Même si l'on met de côté ces considérations spirituelles, la boucle de gameplay ne fonctionne pas comme elle le devrait. Un leveling très long passé le niveau 50, des objets ne faisant pas rêver et un système de talents qui dévoile trop vite son jeu font que l'on s'établit rapidement sur un certain rythme qui, dans les grandes lignes, n'évolue plus tellement. Le sentiment de progression manque clairement de force, là où chaque Diablo précédent pouvait vous faire sauter plusieurs marches d'un coup.

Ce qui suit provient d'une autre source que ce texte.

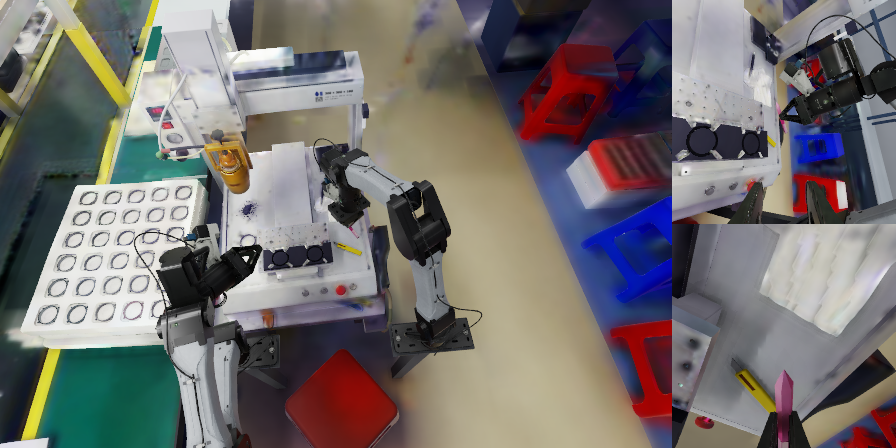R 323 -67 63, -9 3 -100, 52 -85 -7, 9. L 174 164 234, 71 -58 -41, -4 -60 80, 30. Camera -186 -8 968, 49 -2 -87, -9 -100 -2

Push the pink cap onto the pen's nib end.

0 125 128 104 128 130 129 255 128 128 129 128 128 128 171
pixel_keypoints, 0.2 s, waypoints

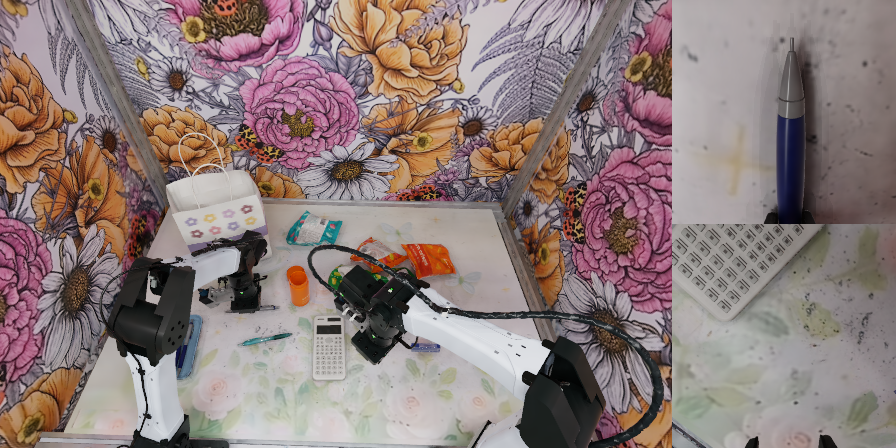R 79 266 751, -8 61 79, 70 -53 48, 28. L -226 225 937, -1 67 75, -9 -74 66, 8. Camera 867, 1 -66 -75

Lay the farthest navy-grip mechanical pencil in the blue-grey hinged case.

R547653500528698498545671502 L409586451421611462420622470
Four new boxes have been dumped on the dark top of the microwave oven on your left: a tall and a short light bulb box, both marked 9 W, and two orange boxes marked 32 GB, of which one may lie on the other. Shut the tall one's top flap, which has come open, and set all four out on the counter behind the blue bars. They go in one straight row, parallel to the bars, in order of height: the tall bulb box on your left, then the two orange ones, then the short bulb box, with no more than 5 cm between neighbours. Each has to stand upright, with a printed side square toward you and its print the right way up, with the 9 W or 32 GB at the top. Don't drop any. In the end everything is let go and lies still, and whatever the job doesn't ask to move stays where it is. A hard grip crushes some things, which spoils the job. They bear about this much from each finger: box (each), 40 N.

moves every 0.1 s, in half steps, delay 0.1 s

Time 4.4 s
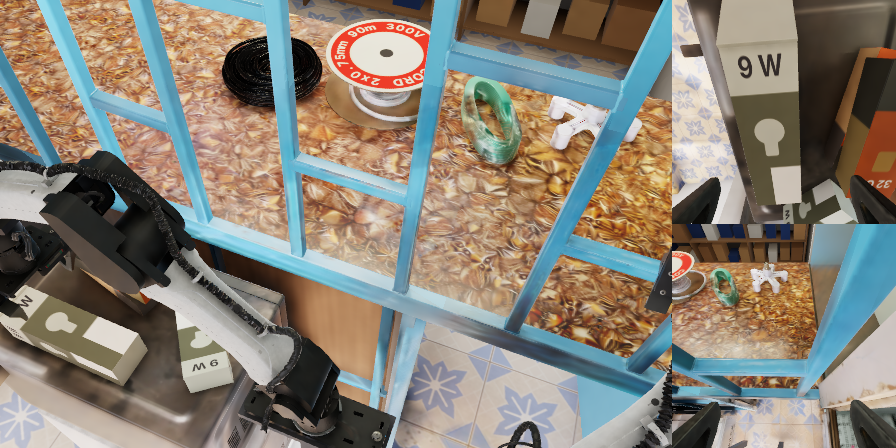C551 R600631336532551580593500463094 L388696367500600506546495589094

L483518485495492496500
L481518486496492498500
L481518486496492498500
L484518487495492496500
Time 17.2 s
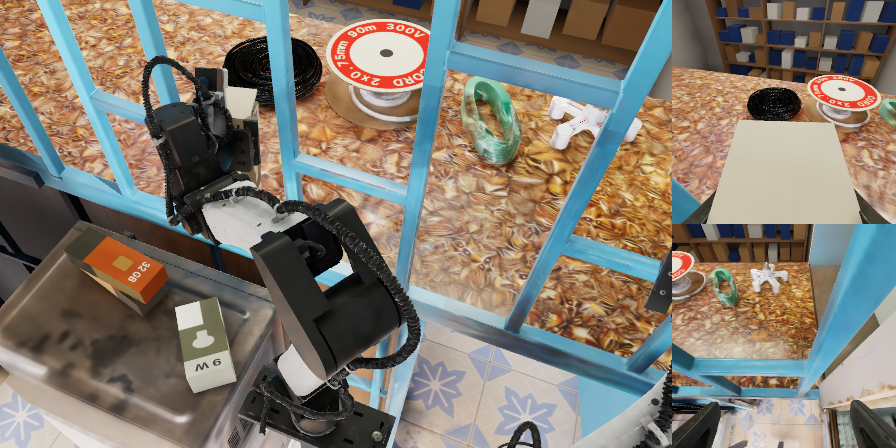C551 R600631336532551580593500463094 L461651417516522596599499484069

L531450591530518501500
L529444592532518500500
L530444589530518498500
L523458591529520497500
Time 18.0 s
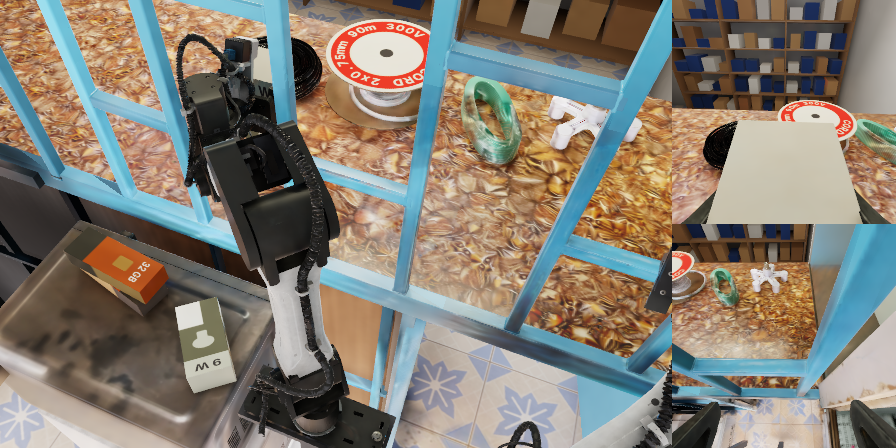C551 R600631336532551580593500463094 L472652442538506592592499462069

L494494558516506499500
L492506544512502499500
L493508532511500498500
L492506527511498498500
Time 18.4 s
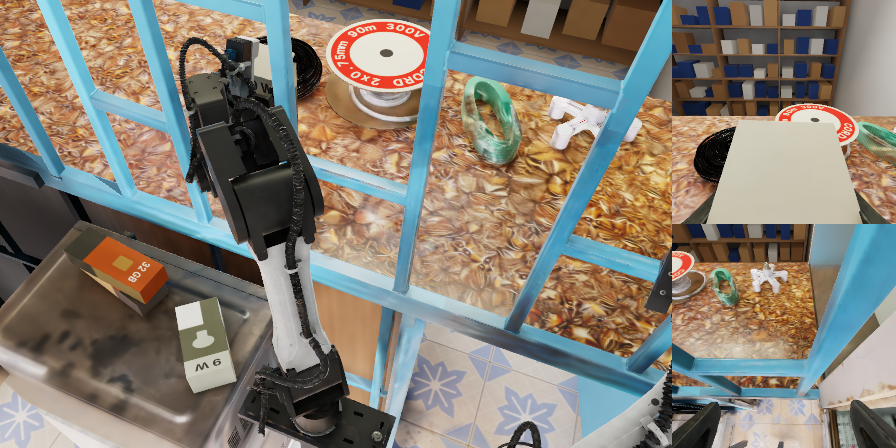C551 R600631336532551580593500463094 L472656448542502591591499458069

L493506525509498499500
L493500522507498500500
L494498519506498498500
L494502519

Affaire pliée ? Pas si vite

Diablo IV, dans sa forme actuelle, n’est pas à la hauteur du reste de la licence ni des attentes d’une partie des joueurs. Mais la situation pourrait évoluer rapidement, car Blizzard a de grandes ambitions pour son titre, pensé comme un jeu-service.

Le studio a confirmé que deux extensions étaient déjà en travaux. Le jeu aura régulièrement des saisons, la première devant arriver durant la deuxième moitié de juillet. Chacune apportera une thématique spécifique et, normalement, des mécaniques propres ainsi que de nouveaux objets. Ces derniers resteront dans le jeu à la fin de chaque saison. On peut donc espérer que le jeu s’enrichisse progressivement, au fur et à mesure des mises à jour.

Il faudra entretemps que le studio retrouve la recette d’un véritable jeu pour redonner un sentiment d’amusement capable de résister au-delà de quelques jours.

En matière d’expérience utilisateur, des efforts sont également à faire. Permettre par exemple à la carte de s’afficher en surimpression (diantre, c’est quand même le premier Diablo qui a créé ce mécanisme !), revoir la place prise par les gemmes dans l’inventaire, afficher au-dessus de la quête active des informations pertinentes comme le temps avant apparition d’un boss mondial ou d’une vague infernale, l’absence de recherche de groupe, l’interface lourde pour inviter quelqu’un, etc.

Un gros travail attend Blizzard, mais le jeu pourrait en valoir la chandelle, car le potentiel est là. Le studio devra également vite faire avancer l’histoire, car en dehors de quelques courtes mentions vers la fin de la campagne, Diablo n’est pas présent. On retrouve bien Andariel et Duriel, mais ces retours ne sont pas aussi marquants qu’ils devraient l’être.

La question est de savoir si les joueurs seront toujours là pour les saisons et les mises à jour de contenu. Elle se posera encore plus quand Blizzard demandera de remettre la main au portefeuille pour les extensions, car les 70 euros demandés pour Diablo IV paraissent pour l’instant peu mérités. C’est d’ailleurs tout le modèle du jeu qui pourrait être en danger, car les microtransactions – même si elles ne sont que cosmétiques – réclament que les joueurs et joueuses soient motivés et aient des raisons de s’investir (et d’investir).

La base est là, avec un très beau jeu et une réalisation technique presque impeccable. Il faut « simplement » remonter la pente sur le reste. Si l'on en croit les développeurs qui se sont exprimés vendredi dernier, des améliorations sont prévues, comme le rapatriement des gemmes dans la liste des composants, dont la quantité maximale augmentera d'ailleurs. Cependant, une partie de ces apports ne se verra qu'à partir de saison 2, sans que l'on sache vraiment pourquoi.